In the accelerated stability test according to ICH guidelines, 20 tablets are packed in each 10 mL high-density polyethylene (HDPE) bottle and sealed thermally, then placed in a humidity chamber ( and RH), up to 3 months. At the end of each month, postcompression tests are carried out on samples. Passing the stability test means no significant differences between postcompression studies of initial and accelerated stability samples [79, 83, 84].

7. Conclusion and Perspective

ODTs have several positive aspects compared with the other oral dosage forms. They offer low-cost treatment with improved bioavailability, efficacy, and patient compliance. They are also suitable for pediatric and geriatrics use and patients with dysphasia or parlayed psychiatric and bedridden patients. However, there are bottlenecks in their manufacturing and storage; for instance, ODTs may attract water from the surrounding since excipients used in the formulation can disintegrate in minimum water. In addition, some people have ethical constraints for animal products like gelatin. Moreover, bitterness which may remain in the mouth after swallowing the saliva due to ineffective taste masking affects patient’s compliance. Dosing of the formulation in the direct compression and more effervescent usage are other challenges ahead of the formulation. Additionally, the development of ODTs with lipophilic API is complicated, and environmental pollution and toxicity risks are two other drawbacks related to OTDs’ preparation methods.

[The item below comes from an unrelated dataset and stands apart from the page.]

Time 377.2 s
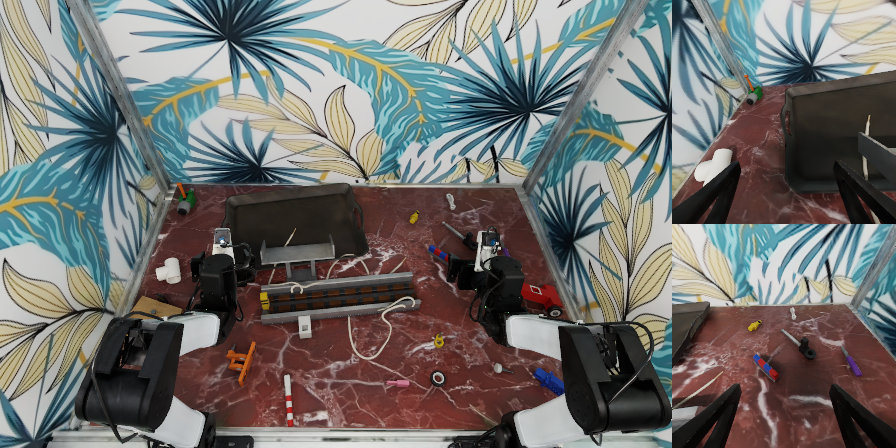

With the recent developments in the pharmaceutical sciences, limitations like short half-life have been solved. ODTs with controlled release properties such as Cotempla XR-ODT™, Adzenys XR-ODT™ as extended-release forms, and Dexilant® as the only dual delayed-release could be mentioned as examples. However, according to the data in Table 1, there are not many delayed-release and multiple-dose ODTs in the market.

Novel multichannel ODTs which allow water to penetrate the core have solved the disintegration problem. Sublimation and melt granulation methods which do not require solvents may help tackle environmental issues. Besides, particles manufactured by melt granulation are controlled-release and cost-effective.

Last but not least, new techniques such as the Aston test which was able to distinguish different ODTs with narrow disintegration time windows, as well as between immediate-release tablets and ODTs, have paved the way for evaluating ODT formulation. However, there are still some unsolved problems, and it is hoped that recent advances in formulation technology and the emergence of excipients like Ludiflash, Pharmaburst, F-melt, and modified chitosan would help overcome some of the limitations.

Conflicts of Interest

The authors declare no conflicts of interest.